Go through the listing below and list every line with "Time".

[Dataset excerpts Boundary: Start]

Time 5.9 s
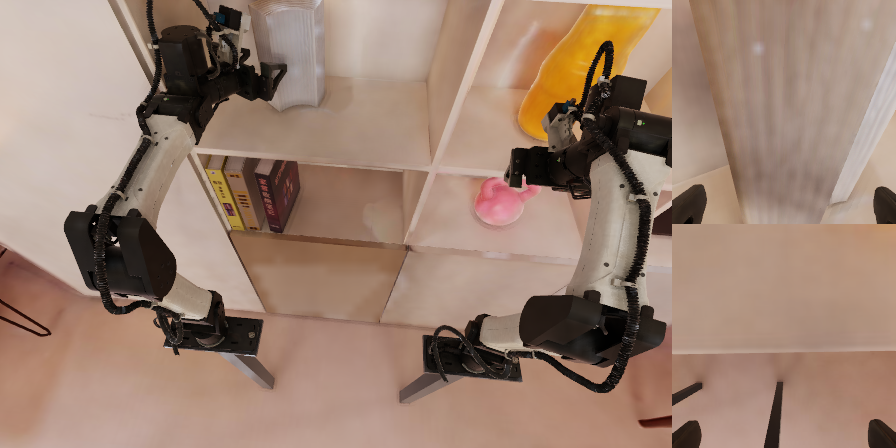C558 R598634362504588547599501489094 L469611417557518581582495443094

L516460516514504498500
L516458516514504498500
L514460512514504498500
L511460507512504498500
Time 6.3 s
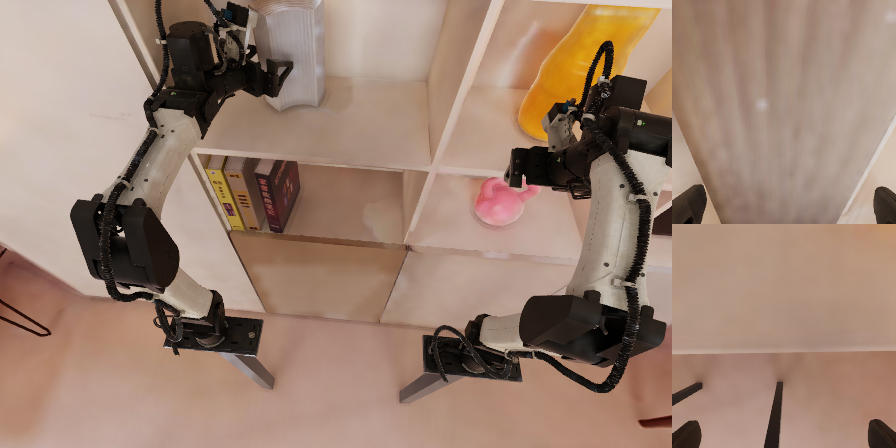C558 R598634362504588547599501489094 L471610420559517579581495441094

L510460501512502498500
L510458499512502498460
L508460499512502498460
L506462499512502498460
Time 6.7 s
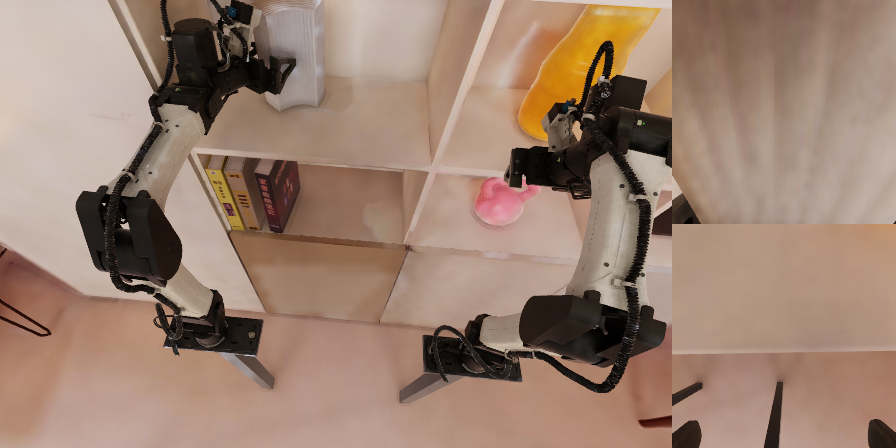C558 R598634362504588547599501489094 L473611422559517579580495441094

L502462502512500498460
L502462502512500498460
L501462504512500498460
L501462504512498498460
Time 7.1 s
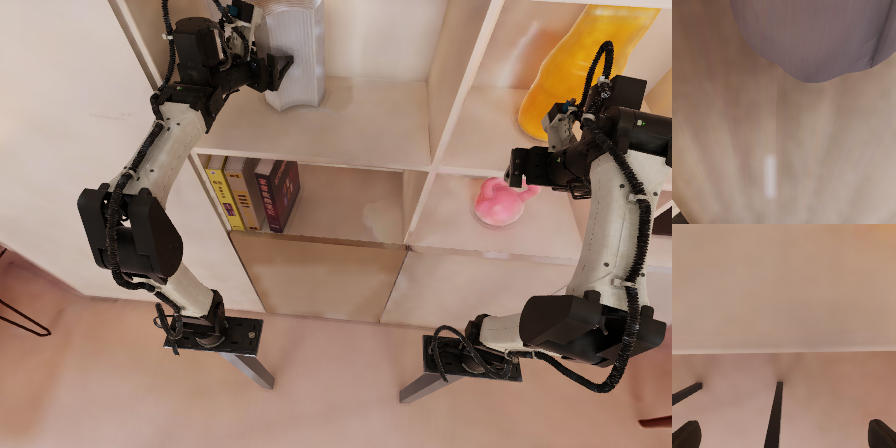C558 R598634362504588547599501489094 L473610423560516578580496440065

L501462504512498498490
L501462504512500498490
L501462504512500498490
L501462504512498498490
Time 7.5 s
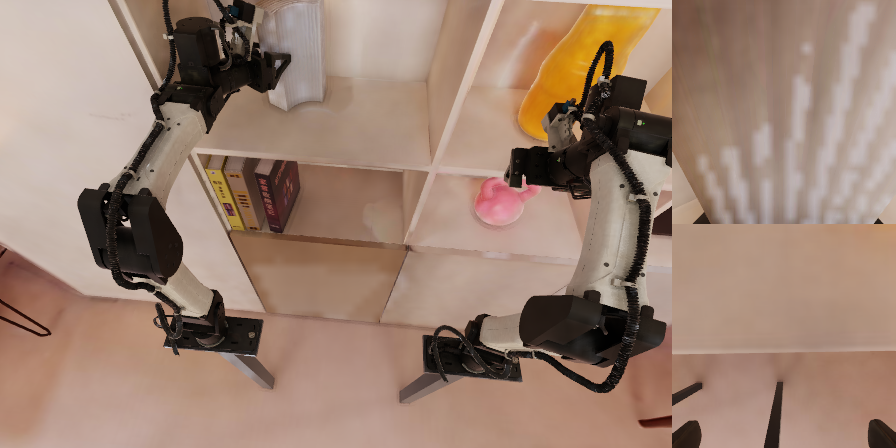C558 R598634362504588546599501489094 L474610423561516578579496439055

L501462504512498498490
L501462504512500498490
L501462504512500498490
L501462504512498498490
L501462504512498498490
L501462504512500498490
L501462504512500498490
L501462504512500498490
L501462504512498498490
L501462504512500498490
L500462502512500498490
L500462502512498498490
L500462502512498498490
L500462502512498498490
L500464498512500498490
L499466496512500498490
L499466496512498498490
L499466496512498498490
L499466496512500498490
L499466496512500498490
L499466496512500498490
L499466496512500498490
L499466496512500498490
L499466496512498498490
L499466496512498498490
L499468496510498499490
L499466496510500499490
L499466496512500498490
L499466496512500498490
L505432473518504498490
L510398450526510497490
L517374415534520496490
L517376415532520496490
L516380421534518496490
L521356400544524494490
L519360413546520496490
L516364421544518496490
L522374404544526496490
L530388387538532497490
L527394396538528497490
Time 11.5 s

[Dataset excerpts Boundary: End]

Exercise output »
Time 5.9 s
Time 6.3 s
Time 6.7 s
Time 7.1 s
Time 7.5 s
Time 11.5 s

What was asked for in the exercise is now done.